De’Leice R. Drane, a friend and fellow civil rights activist, said that Orange was an encouraging mother figure to all, from her own kids, to nieces and nephews and those in the movement.

Cleo Orange met her husband while serving as secretary to the Rev. T.Y. Rogers, a principal in the SCLC’s Tuscaloosa, Alabama, chapter. When Rogers was asked to come to Atlanta and take the reins of the chapter and affiliate relations effort, he brought Cleo along. She and James Orange married and became fixtures at SCLC headquarters.

“Cleo was the backbone of James Orange,‘’ said Bernard Lafayette, a veteran civil rights activist who served as program coordinator for SCLC. “He really depended on her support in what he was trying to do because he was exposed to a lot of high-risk situations.”

She kept the home front and their five kids on an even keel while her husband traveled extensively as a field operative, he said.

At SCLC headquarters, she was one of a cadre of “secretaries” whose duties encompassed much more — from working with field operators on organizational projects including everything from picket lines, protests, and voter registration drives to serving as a go-betweens between outside staff and top leadership.

“She was part of the ground crew that made everything happen,” said voting rights activist Brenda Davenport. “They didn’t make a move on the outside till they checked in on the inside. "
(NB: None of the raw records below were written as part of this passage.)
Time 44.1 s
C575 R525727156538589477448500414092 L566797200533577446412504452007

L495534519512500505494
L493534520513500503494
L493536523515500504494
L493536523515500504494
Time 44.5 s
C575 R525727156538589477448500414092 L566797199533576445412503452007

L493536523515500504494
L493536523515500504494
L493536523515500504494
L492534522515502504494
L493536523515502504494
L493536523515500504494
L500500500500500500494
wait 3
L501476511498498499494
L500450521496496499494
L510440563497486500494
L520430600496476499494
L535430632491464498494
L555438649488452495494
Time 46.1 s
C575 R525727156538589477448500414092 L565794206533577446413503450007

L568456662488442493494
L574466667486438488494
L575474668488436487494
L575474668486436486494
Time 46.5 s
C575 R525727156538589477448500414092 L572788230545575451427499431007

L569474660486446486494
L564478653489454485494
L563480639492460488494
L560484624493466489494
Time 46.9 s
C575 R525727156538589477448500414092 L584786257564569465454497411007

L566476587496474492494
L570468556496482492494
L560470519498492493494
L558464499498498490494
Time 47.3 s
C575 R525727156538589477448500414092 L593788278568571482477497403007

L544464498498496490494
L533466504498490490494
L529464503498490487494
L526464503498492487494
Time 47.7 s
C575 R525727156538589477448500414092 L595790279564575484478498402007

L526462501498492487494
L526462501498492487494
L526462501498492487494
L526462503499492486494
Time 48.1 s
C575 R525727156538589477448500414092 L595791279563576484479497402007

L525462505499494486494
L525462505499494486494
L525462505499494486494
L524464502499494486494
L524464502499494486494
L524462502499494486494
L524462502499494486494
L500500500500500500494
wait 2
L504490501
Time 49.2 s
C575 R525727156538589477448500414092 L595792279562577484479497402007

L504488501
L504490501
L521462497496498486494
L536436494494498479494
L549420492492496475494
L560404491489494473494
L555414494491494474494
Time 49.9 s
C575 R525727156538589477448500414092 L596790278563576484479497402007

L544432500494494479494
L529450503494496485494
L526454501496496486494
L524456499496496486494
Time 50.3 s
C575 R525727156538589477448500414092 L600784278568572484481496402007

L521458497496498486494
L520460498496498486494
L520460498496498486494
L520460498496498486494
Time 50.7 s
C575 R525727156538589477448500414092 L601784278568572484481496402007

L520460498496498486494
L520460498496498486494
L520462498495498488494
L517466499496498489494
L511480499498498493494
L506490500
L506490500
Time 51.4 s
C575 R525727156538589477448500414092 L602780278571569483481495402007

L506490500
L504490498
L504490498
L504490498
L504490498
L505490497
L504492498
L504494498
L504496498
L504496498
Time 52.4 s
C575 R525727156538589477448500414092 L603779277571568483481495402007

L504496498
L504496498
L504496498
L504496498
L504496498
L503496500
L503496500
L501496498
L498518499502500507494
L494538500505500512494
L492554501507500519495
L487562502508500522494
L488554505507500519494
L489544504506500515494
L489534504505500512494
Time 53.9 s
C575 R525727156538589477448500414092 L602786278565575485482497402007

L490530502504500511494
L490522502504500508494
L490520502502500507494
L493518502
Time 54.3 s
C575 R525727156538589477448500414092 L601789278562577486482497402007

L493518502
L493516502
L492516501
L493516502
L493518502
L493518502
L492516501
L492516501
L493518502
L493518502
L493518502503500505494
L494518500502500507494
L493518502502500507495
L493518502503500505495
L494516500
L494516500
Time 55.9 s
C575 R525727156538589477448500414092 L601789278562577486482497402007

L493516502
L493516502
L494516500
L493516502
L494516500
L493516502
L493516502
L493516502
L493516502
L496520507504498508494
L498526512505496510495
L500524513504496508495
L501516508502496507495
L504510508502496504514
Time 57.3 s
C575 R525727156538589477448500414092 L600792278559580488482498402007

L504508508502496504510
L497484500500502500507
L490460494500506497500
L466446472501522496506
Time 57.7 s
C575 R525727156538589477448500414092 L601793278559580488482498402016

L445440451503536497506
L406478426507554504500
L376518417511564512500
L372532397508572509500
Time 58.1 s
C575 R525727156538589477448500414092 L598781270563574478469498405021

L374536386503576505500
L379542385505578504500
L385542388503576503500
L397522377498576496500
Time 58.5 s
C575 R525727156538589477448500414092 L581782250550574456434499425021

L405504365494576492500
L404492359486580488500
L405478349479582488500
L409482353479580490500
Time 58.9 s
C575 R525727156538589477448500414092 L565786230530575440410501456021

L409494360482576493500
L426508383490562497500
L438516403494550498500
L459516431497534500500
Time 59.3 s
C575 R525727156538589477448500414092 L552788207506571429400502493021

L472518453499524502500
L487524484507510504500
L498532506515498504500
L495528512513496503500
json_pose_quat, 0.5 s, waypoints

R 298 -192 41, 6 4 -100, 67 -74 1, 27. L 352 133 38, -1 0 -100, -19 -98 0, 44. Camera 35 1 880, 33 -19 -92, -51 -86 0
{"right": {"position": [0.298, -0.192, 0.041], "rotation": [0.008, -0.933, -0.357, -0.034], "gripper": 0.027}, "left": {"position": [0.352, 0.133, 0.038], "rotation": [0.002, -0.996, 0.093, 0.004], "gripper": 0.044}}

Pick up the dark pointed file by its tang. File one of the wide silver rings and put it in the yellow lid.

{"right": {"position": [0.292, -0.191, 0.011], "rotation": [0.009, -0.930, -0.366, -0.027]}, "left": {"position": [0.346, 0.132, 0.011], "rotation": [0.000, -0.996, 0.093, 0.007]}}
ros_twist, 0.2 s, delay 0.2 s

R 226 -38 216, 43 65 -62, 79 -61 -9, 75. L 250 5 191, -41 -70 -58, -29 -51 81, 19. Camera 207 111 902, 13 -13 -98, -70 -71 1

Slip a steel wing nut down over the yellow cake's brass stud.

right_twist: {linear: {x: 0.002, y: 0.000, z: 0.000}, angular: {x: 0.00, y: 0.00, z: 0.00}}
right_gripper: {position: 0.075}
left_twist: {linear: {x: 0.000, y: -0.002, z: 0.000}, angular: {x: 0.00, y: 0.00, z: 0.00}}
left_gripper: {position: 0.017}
Colleagues described Orange as an “anchor” in that effort.

She had decided opinions on both the larger picture and the organization that employed her, input she freely shared with her staff and her husband.

“I think he took what she said very seriously, and moved on it as if it was his,” Davenport said.

As the civil rights movement changed and matured, Cleo Orange trained and mentored succeeding generations, pointing out that while they didn’t have to press for change in the way that her contemporaries had, they should at “at least learn how it was done as opposed to starting like you’re starting from the beginning and nothing came before,” said Davenport.

In the years following her husband’s death in 2008, Orange continued working behind the scenes, helping daughter Jamida and the Rev. Bernice King with their work at the King Center. Jamida died in October.

The loss of both mother and daughter will make for a subdued Martin Luther King Jr. Day on Jan. 16, said Drane.

“It’s going to be a somber moment,” she said.